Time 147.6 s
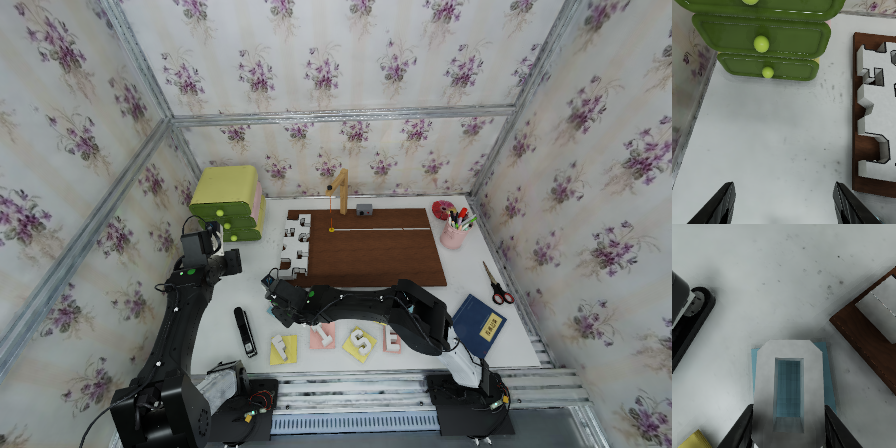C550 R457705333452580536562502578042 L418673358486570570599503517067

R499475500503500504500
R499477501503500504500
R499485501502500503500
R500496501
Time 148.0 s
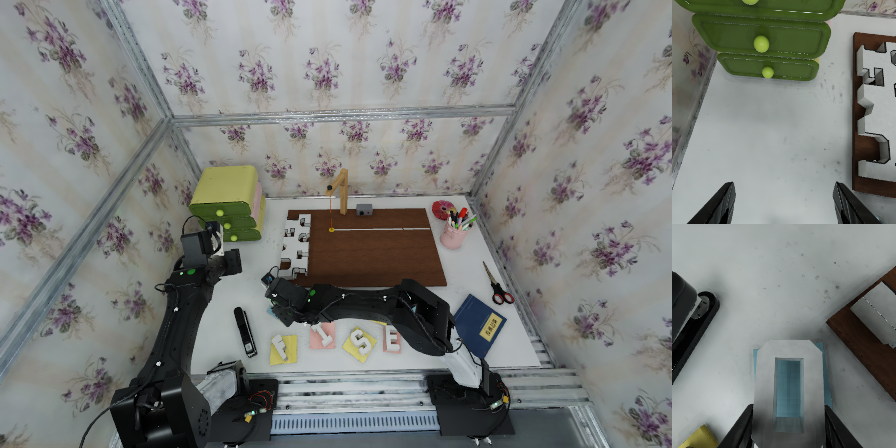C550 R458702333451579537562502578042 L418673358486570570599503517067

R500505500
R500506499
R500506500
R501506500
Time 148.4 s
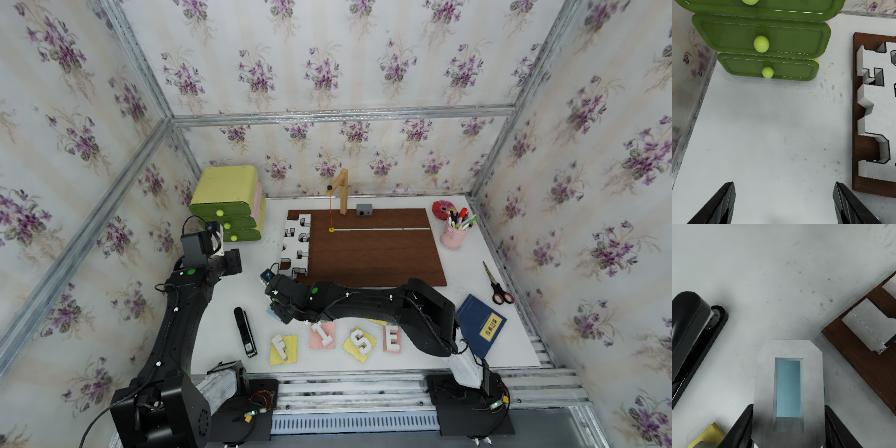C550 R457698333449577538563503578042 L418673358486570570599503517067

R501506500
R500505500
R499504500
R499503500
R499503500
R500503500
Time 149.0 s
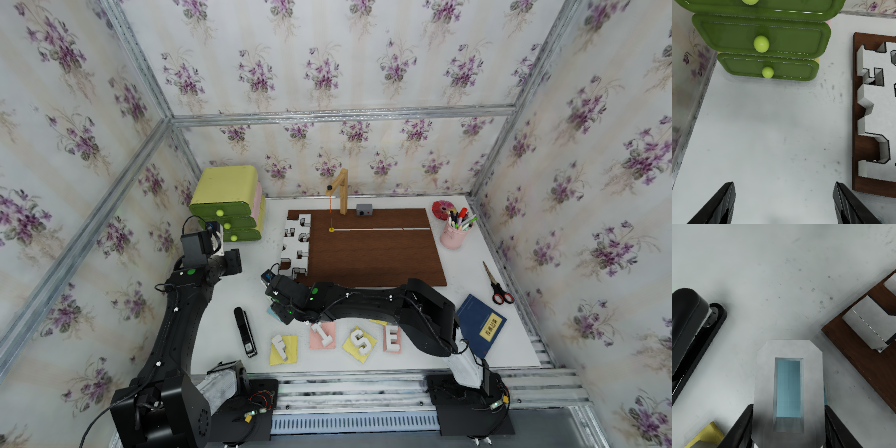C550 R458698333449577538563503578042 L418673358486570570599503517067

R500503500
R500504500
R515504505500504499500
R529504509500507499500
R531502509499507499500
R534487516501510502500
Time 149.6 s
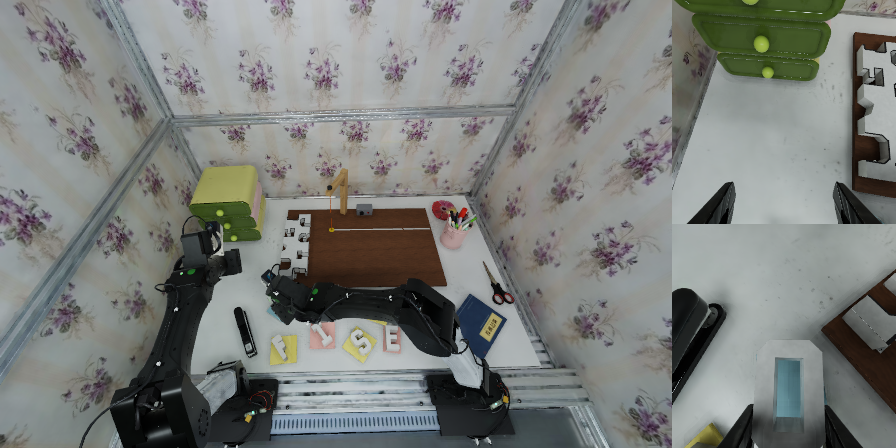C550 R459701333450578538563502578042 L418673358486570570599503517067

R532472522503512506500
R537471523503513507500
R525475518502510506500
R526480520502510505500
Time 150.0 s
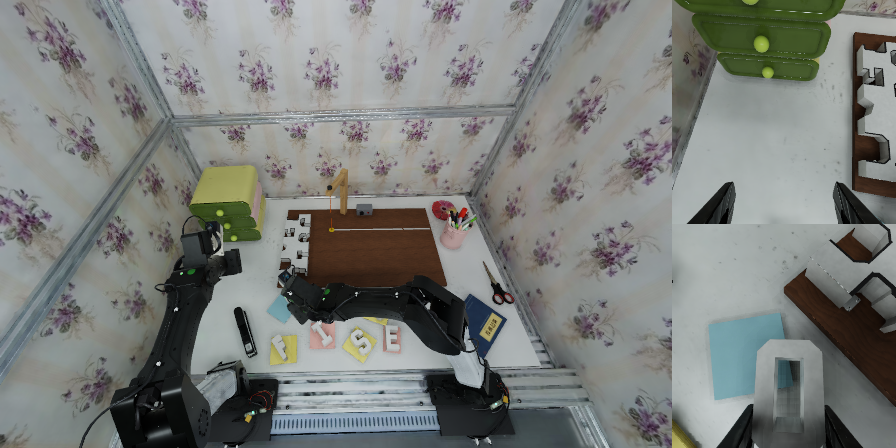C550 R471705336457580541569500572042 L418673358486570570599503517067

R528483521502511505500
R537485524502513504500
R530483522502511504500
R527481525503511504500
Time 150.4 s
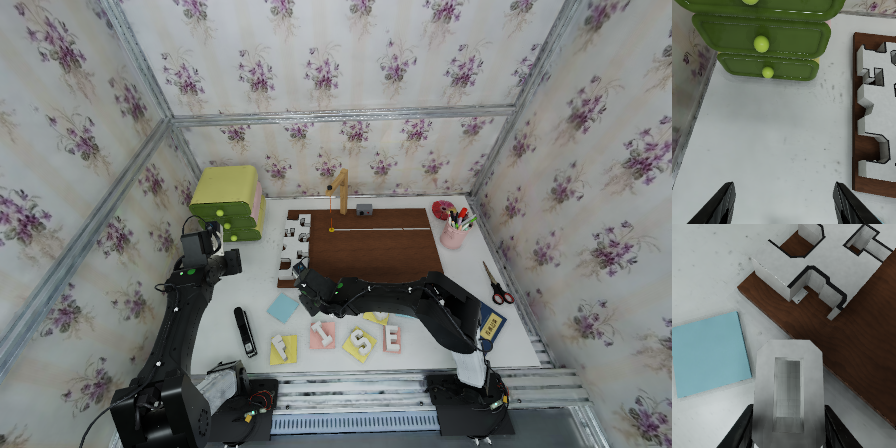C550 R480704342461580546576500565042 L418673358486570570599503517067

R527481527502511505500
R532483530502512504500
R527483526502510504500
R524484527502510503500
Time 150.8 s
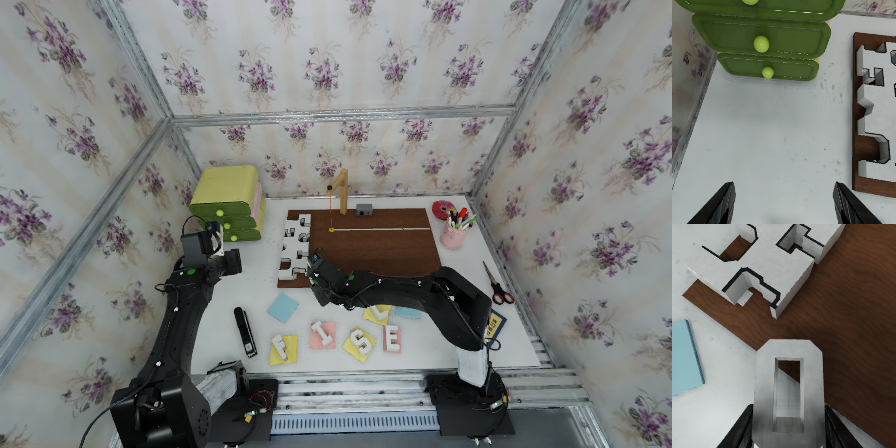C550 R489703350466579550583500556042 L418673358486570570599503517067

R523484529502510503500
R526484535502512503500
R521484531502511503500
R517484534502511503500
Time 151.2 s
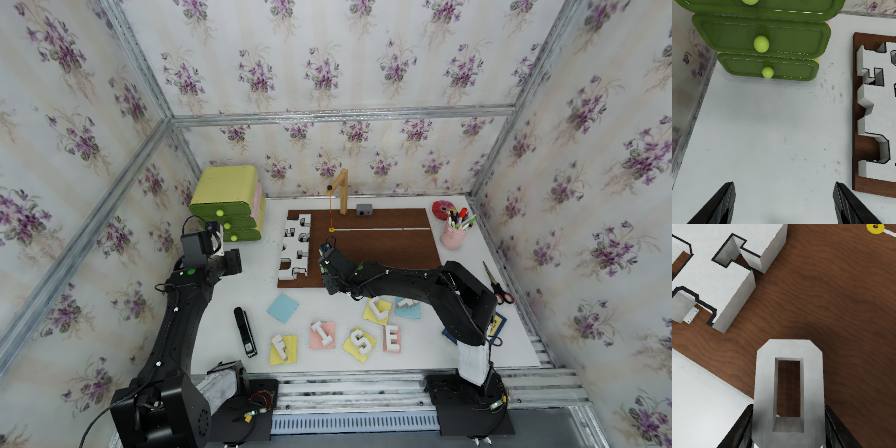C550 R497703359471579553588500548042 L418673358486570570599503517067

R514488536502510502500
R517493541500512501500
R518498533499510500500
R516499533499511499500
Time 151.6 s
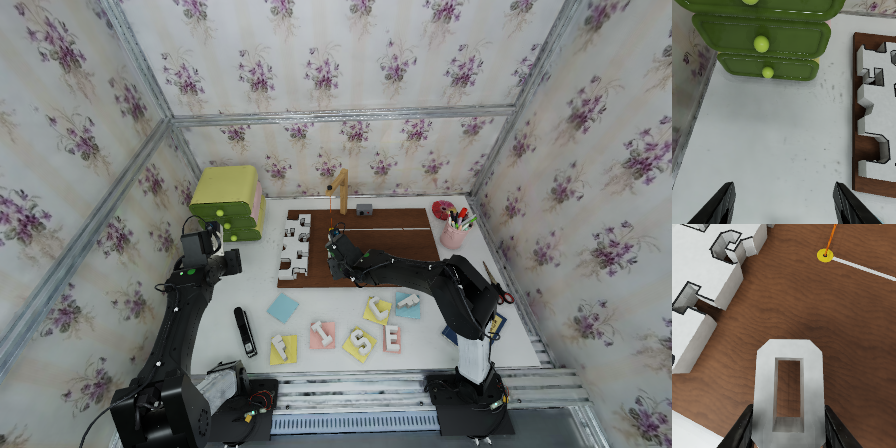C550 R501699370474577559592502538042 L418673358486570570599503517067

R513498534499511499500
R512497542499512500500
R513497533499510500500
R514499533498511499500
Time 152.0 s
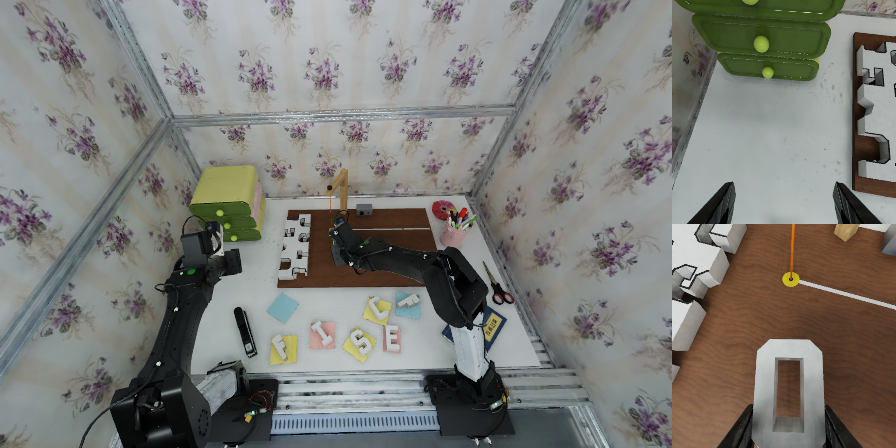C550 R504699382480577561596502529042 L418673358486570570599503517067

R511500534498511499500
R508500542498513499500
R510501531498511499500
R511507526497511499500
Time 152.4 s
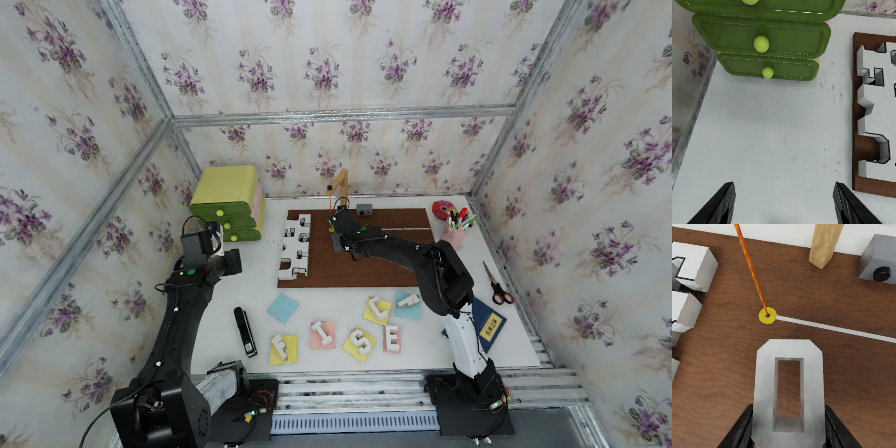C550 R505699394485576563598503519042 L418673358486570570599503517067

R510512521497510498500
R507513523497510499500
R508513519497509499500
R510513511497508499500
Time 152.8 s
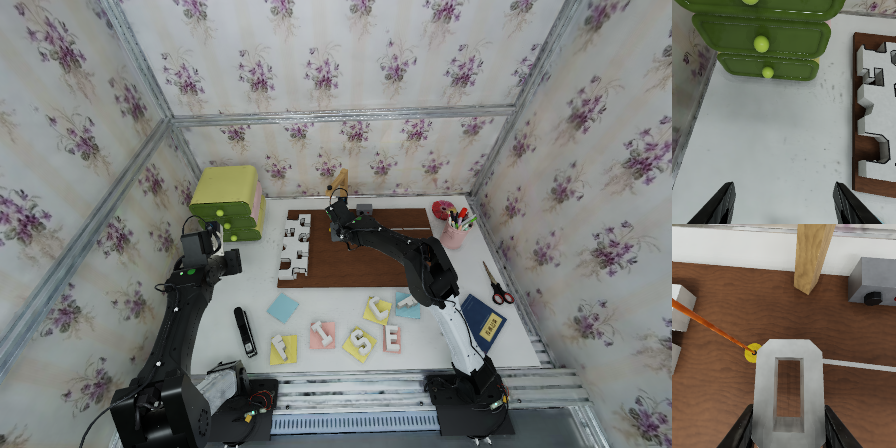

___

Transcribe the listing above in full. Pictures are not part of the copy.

Time 147.6 s
C550 R457705333452580536562502578042 L418673358486570570599503517067

R499475500503500504500
R499477501503500504500
R499485501502500503500
R500496501
Time 148.0 s
C550 R458702333451579537562502578042 L418673358486570570599503517067

R500505500
R500506499
R500506500
R501506500
Time 148.4 s
C550 R457698333449577538563503578042 L418673358486570570599503517067

R501506500
R500505500
R499504500
R499503500
R499503500
R500503500
Time 149.0 s
C550 R458698333449577538563503578042 L418673358486570570599503517067

R500503500
R500504500
R515504505500504499500
R529504509500507499500
R531502509499507499500
R534487516501510502500
Time 149.6 s
C550 R459701333450578538563502578042 L418673358486570570599503517067

R532472522503512506500
R537471523503513507500
R525475518502510506500
R526480520502510505500
Time 150.0 s
C550 R471705336457580541569500572042 L418673358486570570599503517067

R528483521502511505500
R537485524502513504500
R530483522502511504500
R527481525503511504500
Time 150.4 s
C550 R480704342461580546576500565042 L418673358486570570599503517067

R527481527502511505500
R532483530502512504500
R527483526502510504500
R524484527502510503500
Time 150.8 s
C550 R489703350466579550583500556042 L418673358486570570599503517067

R523484529502510503500
R526484535502512503500
R521484531502511503500
R517484534502511503500
Time 151.2 s
C550 R497703359471579553588500548042 L418673358486570570599503517067

R514488536502510502500
R517493541500512501500
R518498533499510500500
R516499533499511499500
Time 151.6 s
C550 R501699370474577559592502538042 L418673358486570570599503517067

R513498534499511499500
R512497542499512500500
R513497533499510500500
R514499533498511499500
Time 152.0 s
C550 R504699382480577561596502529042 L418673358486570570599503517067

R511500534498511499500
R508500542498513499500
R510501531498511499500
R511507526497511499500
Time 152.4 s
C550 R505699394485576563598503519042 L418673358486570570599503517067

R510512521497510498500
R507513523497510499500
R508513519497509499500
R510513511497508499500
Time 152.8 s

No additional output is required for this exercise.